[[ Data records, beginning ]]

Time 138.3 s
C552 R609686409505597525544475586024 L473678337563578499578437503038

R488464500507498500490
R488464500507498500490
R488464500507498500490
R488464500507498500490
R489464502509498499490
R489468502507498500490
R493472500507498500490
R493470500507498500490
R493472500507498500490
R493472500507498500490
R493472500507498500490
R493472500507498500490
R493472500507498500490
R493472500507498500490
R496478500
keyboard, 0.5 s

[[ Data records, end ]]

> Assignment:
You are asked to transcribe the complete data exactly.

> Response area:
Time 138.3 s
C552 R609686409505597525544475586024 L473678337563578499578437503038

R488464500507498500490
R488464500507498500490
R488464500507498500490
R488464500507498500490
R489464502509498499490
R489468502507498500490
R493472500507498500490
R493470500507498500490
R493472500507498500490
R493472500507498500490
R493472500507498500490
R493472500507498500490
R493472500507498500490
R493472500507498500490
R496478500
keyboard, 0.5 s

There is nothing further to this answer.